Щедрою рукою вроде бы раскидывала обитель милостивую гобину, но и
неслышимо, с чувством скупца-крохобора собирала пчелиную взятку со всякого
скромного цветка на необозримом лугу, ибо крепость молитвенного Дома стоит
не только слезными стенаниями за всех страждущих, но и той деньгою, грошом и
алтыном, что, не гния, укладывается в могущественные скопы по каменным
чуланам, погребам, сундукам и скрыням. Ведь не только слабая душа требует
постоянной укрепы словом и подмогою, но и самый возвышенный цветущий храм,
чтобы не обрушиться до времени, любит хозяйский глаз и сметку. С богатством
же, братцы, приходит однажды и свобода, и смелость в чувствах, и
решительность в делах, и милость к падшим, и щедрость к нищим; в стенах
такого дома (пусть и не всегда) заселяется та полнокровная жизнь, с которою
ой как трудно распрощаться его хозяину...

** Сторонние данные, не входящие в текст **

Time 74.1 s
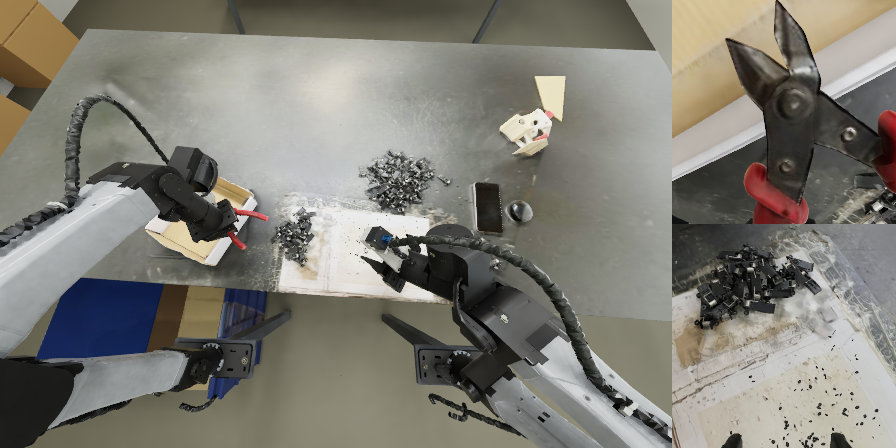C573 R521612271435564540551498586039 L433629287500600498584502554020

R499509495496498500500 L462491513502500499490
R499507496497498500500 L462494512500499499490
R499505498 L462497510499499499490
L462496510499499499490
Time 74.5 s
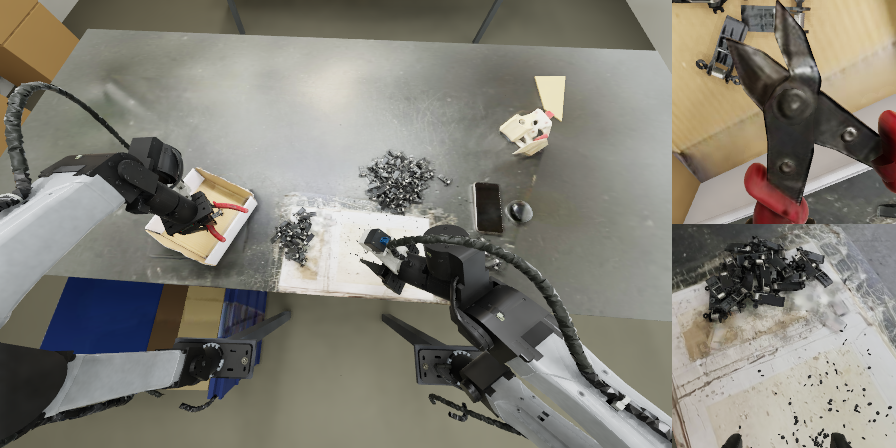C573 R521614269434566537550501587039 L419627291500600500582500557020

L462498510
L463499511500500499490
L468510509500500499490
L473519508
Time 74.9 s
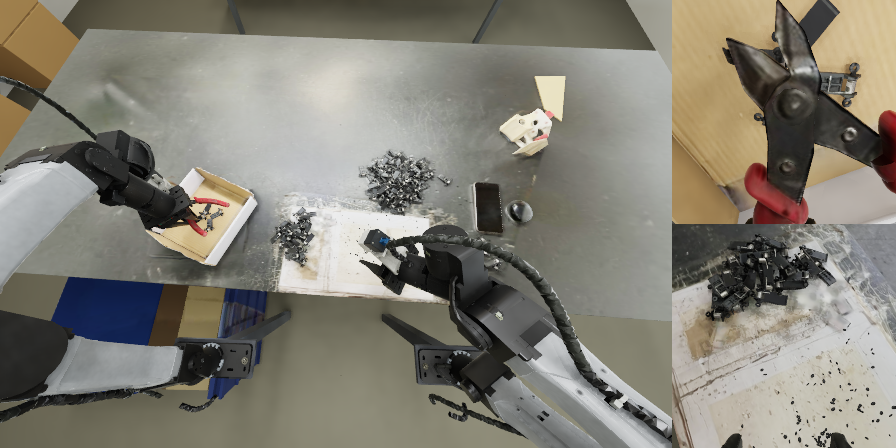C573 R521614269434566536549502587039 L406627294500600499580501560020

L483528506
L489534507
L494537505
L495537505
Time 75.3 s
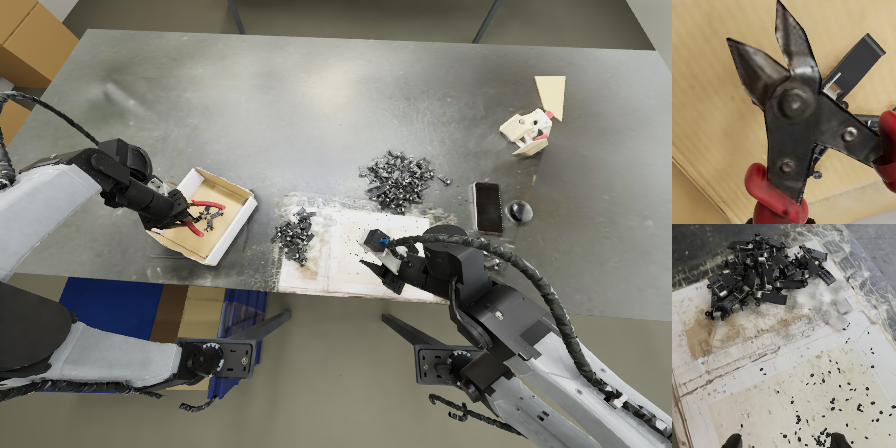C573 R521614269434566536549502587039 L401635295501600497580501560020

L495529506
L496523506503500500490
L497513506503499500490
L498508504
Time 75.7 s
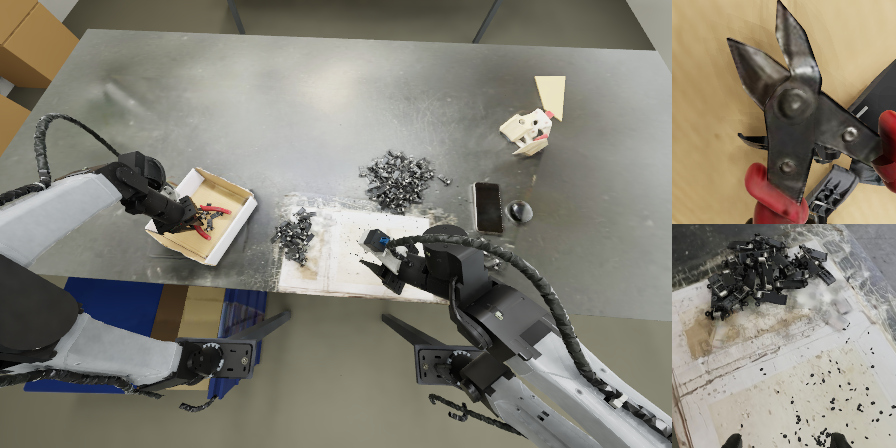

И когда русский окоем охмарило внезапной непогодою, когда новины на
православную землю полились не ложкою или чаркою, но ведром и четвертью,
когда все моления к государю соловецких старцев остались тщетны, когда
царские поползновения протянулись не только на сундуки с монетою, но и на
сам монастырский устав, когда еретики-чужеземцы и клирики-латиняне, одевшись
в православное платье, окружили престол, а свет-царь не захотел увидеть всей
беды, приступившей к родному порогу, - тогда-то соловецкие монахи и решились
на отчаянный шаг: они закрылись в монастыре. Но все еще оставалась надежда,
что одумается батюшко под присмотром чудотворцев Зосимы и Савватия, протрет
опойные вежды, стряхнет с себя дурь и враждебные невидимые путы; но... пошли
отовсюду вести: де, круто государь взялся за искренних богомольщиков, жжет
их в струбах, повсюдно сует в петлю, режет носы, и уши, и языки, ломает
страдальцам кости, пятнает чело, яко скотине, и вкидывает в темницы; и тюрем
тех стало недоставать на Руси. Хотя и много кровищи пролил Грозный царь, но
и тот до черносошного народу так круто не домогался, блюл кормильца, не
отбирал воли, не приступал к праотеческой вере и чтил стародавний обычай.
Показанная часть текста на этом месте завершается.